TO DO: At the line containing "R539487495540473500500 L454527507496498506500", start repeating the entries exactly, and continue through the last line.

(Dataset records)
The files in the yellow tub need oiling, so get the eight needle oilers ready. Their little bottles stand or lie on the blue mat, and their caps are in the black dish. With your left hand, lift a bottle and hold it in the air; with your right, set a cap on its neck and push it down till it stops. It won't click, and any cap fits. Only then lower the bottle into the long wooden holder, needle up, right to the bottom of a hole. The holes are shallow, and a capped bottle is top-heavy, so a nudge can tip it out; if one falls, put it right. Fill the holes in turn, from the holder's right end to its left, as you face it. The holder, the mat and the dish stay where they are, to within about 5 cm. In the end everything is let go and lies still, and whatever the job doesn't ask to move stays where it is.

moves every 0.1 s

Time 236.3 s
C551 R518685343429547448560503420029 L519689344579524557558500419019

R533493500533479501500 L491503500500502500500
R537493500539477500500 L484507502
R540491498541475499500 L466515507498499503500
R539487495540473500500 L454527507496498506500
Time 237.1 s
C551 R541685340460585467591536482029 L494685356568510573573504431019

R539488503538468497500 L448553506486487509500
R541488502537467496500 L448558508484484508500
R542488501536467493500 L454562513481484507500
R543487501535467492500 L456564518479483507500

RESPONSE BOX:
R539487495540473500500 L454527507496498506500
Time 237.1 s
C551 R541685340460585467591536482029 L494685356568510573573504431019

R539488503538468497500 L448553506486487509500
R541488502537467496500 L448558508484484508500
R542488501536467493500 L454562513481484507500
R543487501535467492500 L456564518479483507500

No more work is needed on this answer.